An article in today's New England Journal of Medicine needs to be considered by everyone with CLL. It is probably true that patients with CLL are more prone to second malignancies than the general population. In fact it is terribly difficult to prove that this is true. It is certainly correct for virally-induced cancers and may well be true for immunologically controled cancers like melanoma, but evidence that the common cancers - breast, lung, colorectal and prostate - are commoner in CLL is hard to come by. However, there is no doubt that exposure to low-dose ionizing radiation can cause both cancer and leukemia.
Workers in radiation oncology units and in the nuclear power industries are monitored for how much radiation they are exposed to. If they exceed a recommended limit they are removed from the high risk area. That limit is 50 mSv in any given year, and a maximum of 100 mSv over 5 years. Patients are not monitored, which probably didn't matter when all they got were chest X-rays which involve minimal exposure (only 0.02 mSv), but modern imaging procedures involve much large dose.
For example a CT of the chest causes 7 mSV, or the pelvis 6 mSV, the head 2 mSv and the abdomen 8 mSV. So a whole body CT involves your yearly allowance of exposure. Myocardial perfusion imaging, an increasingly popular imaging technique used to predict heart attacks, but which has never been shown to be useful in preventing heart attacks, delivers 15.6 mSv. Mammography delivers only 0.4 mSv.
Defensive medicine and the fact that these procedures are a nice little earner for the radiology department, mean that these procedures are increasingly used in medicine, especially in the US.
I have warned before that most CT scans in CLL are unnecessary. The diagnosis and staging of CLL do not require a CT scan. In fact results obtained by CT scanning are dangerously misleading and often lead to unnecessarily early treatment. The perpetrators are usually medical oncologists who treat CLL as if it were just another lymphoma. The one indication for abdominal imaging is when large abdominal nodes are suspected.

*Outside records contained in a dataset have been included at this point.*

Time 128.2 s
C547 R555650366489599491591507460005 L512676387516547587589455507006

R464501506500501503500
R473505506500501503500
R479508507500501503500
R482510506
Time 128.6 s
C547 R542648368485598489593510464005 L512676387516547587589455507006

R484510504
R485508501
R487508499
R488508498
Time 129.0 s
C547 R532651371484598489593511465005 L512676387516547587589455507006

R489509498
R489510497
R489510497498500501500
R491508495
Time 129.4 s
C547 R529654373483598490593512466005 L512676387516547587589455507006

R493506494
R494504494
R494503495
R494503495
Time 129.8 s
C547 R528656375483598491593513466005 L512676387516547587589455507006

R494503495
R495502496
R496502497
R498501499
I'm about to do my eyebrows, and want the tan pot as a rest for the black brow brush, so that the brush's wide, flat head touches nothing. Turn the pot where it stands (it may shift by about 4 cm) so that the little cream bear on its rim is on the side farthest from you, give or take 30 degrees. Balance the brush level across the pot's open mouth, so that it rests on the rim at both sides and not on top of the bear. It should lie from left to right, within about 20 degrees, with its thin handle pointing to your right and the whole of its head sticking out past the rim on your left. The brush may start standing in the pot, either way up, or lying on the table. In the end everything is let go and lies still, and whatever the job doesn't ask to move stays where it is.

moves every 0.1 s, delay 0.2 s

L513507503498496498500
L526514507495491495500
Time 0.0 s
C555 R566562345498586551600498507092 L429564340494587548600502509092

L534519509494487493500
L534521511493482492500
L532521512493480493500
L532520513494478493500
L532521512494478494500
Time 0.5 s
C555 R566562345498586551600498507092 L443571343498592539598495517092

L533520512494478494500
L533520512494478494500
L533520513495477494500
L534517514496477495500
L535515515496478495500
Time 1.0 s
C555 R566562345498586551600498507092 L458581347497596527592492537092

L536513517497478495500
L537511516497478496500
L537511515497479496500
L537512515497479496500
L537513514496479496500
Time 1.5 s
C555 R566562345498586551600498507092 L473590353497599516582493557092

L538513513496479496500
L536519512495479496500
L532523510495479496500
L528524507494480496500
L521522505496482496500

Outside of clinical trials precise measurement of these is not required and a non-radiological technique such as abdominal ultrasound is quite sufficient. Regular monitoring during the watchful waiting phase does not require CT scanning. In fact the only firm indication for CT scanning that I can think of is in patients who might have a fungal pneumonia, say, after Campath treatment.
There are scare stories around which tell us that CT scanning delivers 400 times as much radiation as a chest X-ray. This may be true, but a chest X-ray delivers such a small dose, it is a silly comparison, and the doctor who is making it is a proponent of the much more expensive MRI technique. I have no axe to grind except to say why pay for a technique that you don't need?
Unfortunately, some of us present with enlarged deep abdominal lymph
ReplyDeletenodes which cannot be detected by the best of hands leaving CT w/contrast as the only tool. One could argue that secondary symptoms, such as loss of appetite due to crowding of the stomach, would be a good substitute for a CT scan but should one wait that long for a secondary symptom to appear? If so then you are at the mercy of your physician to correctly connect the dots so to speak.
TomD
An MRI can give enough information as to the size of abdominal nodes that CT scans are really unnecessary. To use abdominal CT scans or full-body scans to track the size of abdominal nodes is risking a secondary malignancy for little gain.
ReplyDeleteI was given a CT scan at diagnosis (HMO), for a fever of unknown origin, and for the slight possibility of a pulmonary embolism with no symptoms than an elevated heart rate that resolved quickly without treatment (I have no idea why my heart rate was a bit high. I think a CT scan was overkill in that case.)
The article I believe also noted that 2% of cancers were directly caused by medical radiation.
Since imaging absent radiation is available, why not use them?
While an MRI may be an alternate for some patients, it is precluded for those with pacemakers because of potential heating of the cardiac leads and implied muscle damage.
ReplyDeleteTomD
Private message to Dr. Hamblin:
ReplyDeleteI am at the five year point from my pneumonia shot. Based on suggestions from my health care group and recently published studies, it seems that there is some hope for us with CLL in increasing the efficacy but not with one shot. I have a short note summarizing this which I'd like to send you if you are interested.